DataPhilly Webinar Series: Why Good Models Fail in Business Decisions
詳細
We’re kicking off a new DataPhilly webinar series focused on the real-world challenges of applying analytics, ML, and AI in business—and our first session tackles a problem many teams know too well: great models that never get used. This is session 1 out of 3.
Most analytics teams assume adoption fails because models aren’t explainable or sophisticated enough. In reality, resistance often comes from how models shift control, accountability, and decision authority inside organizations. This session challenges analytics and ML professionals to rethink what it means to build “good” models—not just technically correct ones, but models designed for trust, acceptance, and real decision-making.
What you’ll learn:
- Why validated, accurate models are often ignored in pricing, forecasting, and commercial decisions
- How model outputs, confidence intervals, and “optimal” recommendations can build—or erode—trust
- What repeated requests for tweaks really signal about decision risk
- Why designing for adoption may be as important as designing for accuracy
If you’ve ever asked yourself, “If a model is accurate but never acted on, is it really a good model?”—this session is for you.
Abstract: Why Good Models Fail in Business Decisions
Most analytics teams believe their biggest challenge is building better models. In practice, the harder problem is getting good models used. Pricing, forecasting, and commercial decisions are full of technically sound analyses that were validated, approved, and then quietly ignored.
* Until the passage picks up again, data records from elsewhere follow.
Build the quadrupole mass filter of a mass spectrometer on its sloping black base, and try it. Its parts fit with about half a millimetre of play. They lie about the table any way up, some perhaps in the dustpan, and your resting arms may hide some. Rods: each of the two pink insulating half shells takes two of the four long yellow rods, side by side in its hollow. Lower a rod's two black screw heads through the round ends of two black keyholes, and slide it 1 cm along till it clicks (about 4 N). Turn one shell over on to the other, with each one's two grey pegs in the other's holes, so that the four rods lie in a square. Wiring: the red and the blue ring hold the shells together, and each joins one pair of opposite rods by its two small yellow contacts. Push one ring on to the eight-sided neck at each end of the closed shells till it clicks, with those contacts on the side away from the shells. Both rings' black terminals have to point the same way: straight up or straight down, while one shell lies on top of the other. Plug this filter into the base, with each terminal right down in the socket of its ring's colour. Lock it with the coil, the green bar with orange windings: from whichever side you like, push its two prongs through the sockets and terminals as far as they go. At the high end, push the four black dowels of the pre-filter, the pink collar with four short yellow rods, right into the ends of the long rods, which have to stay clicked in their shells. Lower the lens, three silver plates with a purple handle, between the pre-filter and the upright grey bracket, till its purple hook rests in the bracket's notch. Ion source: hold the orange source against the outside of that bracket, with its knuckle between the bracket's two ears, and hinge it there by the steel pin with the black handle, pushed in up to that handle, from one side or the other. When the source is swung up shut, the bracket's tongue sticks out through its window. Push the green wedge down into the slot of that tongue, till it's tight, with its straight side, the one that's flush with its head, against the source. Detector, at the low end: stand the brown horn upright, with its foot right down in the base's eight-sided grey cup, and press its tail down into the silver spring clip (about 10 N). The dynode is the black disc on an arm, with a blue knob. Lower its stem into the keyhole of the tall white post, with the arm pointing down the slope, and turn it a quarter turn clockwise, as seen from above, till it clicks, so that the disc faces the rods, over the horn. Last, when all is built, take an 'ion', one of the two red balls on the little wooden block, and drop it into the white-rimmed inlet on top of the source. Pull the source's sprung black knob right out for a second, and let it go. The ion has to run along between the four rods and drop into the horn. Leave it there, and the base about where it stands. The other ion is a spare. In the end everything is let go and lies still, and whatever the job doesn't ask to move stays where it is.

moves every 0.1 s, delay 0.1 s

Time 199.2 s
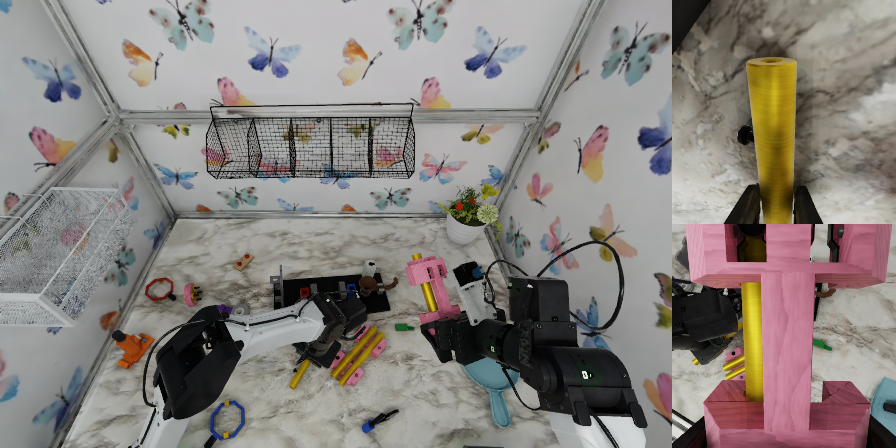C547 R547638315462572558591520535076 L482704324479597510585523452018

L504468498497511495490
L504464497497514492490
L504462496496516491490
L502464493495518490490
This session challenges analytics and ML professionals to rethink why adoption fails. Drawing on real-world experience, it argues that resistance to machine learning is rarely about lack of explainability or technical sophistication. Instead, it reflects how models redistribute control, accountability, and decision authority inside organizations.
Rather than asking how to simplify models for business users, the talk asks a more uncomfortable question: what responsibilities do analytics teams have in designing for acceptance, not just correctness? The session explores how model outputs, confidence intervals, and “optimal” recommendations can either build trust or undermine it, and why repeated requests for tweaks are often signals of unresolved decision risk.
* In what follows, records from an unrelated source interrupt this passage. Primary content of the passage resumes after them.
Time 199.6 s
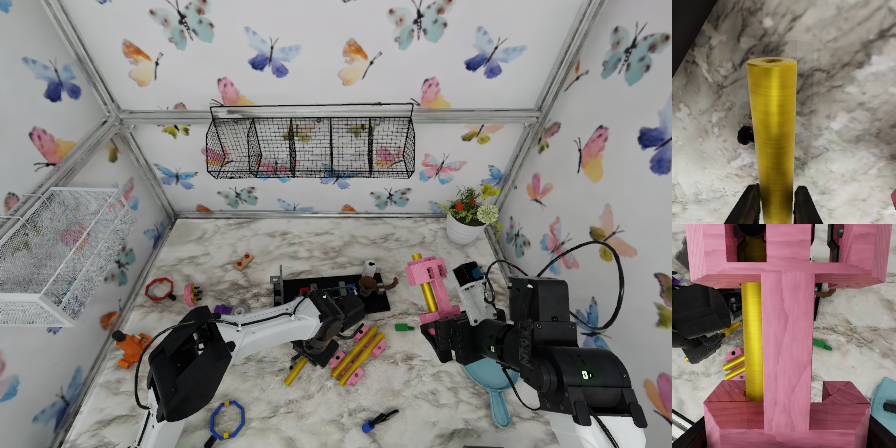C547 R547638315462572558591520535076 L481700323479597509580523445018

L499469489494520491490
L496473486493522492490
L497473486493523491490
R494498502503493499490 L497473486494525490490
Provocation: If a model is accurate but never acted on, is it really a good model?
Speakers:
Venu Gorti is the Founder and CEO of Quant Matrix AI Solutions. He has spent over 18 years working closely with C-suite decision makers across global consumer-focused companies, helping them apply analytics to pricing, promotions, media, and growth decisions in real business contexts.
His work spans FMCG, retail, and consumer businesses, with experience partnering with leadership teams at large global organizations on high-stakes commercial decisions. He has published in marketing and statistics journals, and his work on pricing with PepsiCo received the Best Paper award at the Advertising Research Foundation (ARF) conference in New York.
Venu’s current focus is on bridging the gap between advanced analytics and real-world decision-making, with particular interest in trust, adoption, and the human side of analytics. He is based in Mumbai, lives with his wife and two daughters, and enjoys conversations with fellow practitioners that challenge assumptions and spark new ways of thinking.
Rahul Maan is the Founder and Principal Solutions Advisor at RCS Analytics, helping banks and insurers modernize risk and compliance capabilities on cloud-native data and analytics platforms. With 20+ years of experience, he partners with business and technology leaders to translate regulatory requirements into scalable, audit-ready solutions that drive measurable outcomes.
His work spans Stress Testing, Credit Loss Forecasting (CECL), IFRS 9, IFRS 17, LDTI, and Model Risk Management (MRM), with end-to-end delivery for 20+ customers. Rahul leads programs from target architecture through implementation and adoption, including CECL implementations on Databricks and lakehouse-based risk pipelines with strong governance and reporting.
Rahul’s current focus is enabling large banks to implement and scale enterprise risk management, strengthening controls, model oversight, and operating processes while accelerating delivery. He works across risk, finance, and technology teams to ensure solutions are defensible to regulators and practical to run. Based in North Carolina, Rahul values execution discipline and transparent risk transformation.
The webinar link will be shared before the event.